It’s a tempting idea, isn’t it?: consciousness is just what happens when things get complicated enough.
In both neuroscience and pop science, we often hear that if a system — like the human brain — reaches a certain level of complexity, something clicks. The lights turn on. It’s how people sometimes explain the magic of our minds — and increasingly, how they speculate about artificial intelligence. If we keep building bigger AI models, the thinking goes, eventually they’ll get so complex that consciousness will just come along for the ride.
It sounds intuitive. After all, we’re complex, and we’re conscious.
But there is a problem with this idea: the scientific evidence to support it isn’t nearly that clean.1
So what’s really going on here?
To find out, let’s follow the science and ask three questions:
What does the neuroscience say about the link between consciousness and complexity?
Where does the data start to break down? and
Does consciousness come along for the ride when systems become appropriately complex?
Q1: What Does the Neuroscience Say?
When it comes to consciousness, there’s no shortage of scientific theories.
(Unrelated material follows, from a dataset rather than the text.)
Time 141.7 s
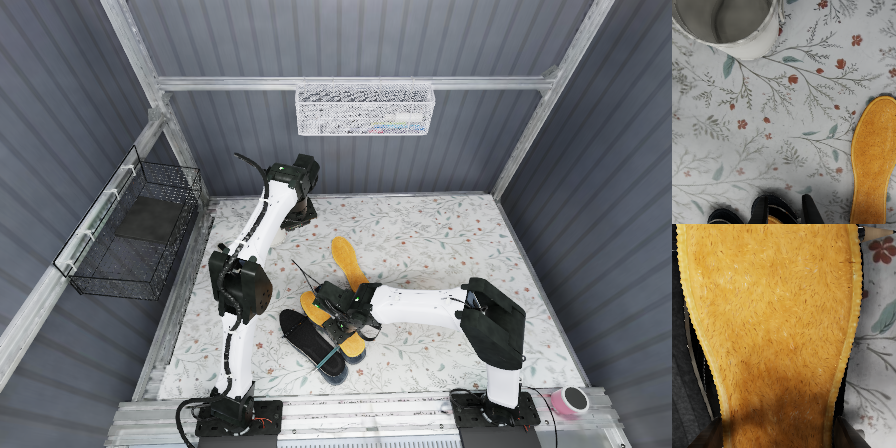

The last time I checked, there were 22 of them. And, as you might expect, the scientists behind these theories don’t tend to agree on much. In fact, they disagree about a lot — what consciousness is, how we should measure it, and where in the brain we might find it.
But in the middle of all this disagreement, there’s one idea almost all of them seem to agree on: Consciousness has something to do with complexity.
There’s probably good reason for the consensus. It’s backed by decades of research showing a strong relationship between brain complexity and conscious awareness. The findings come from all kinds of brain imaging tools, too. And all kinds of definitions of both consciousness and complexity.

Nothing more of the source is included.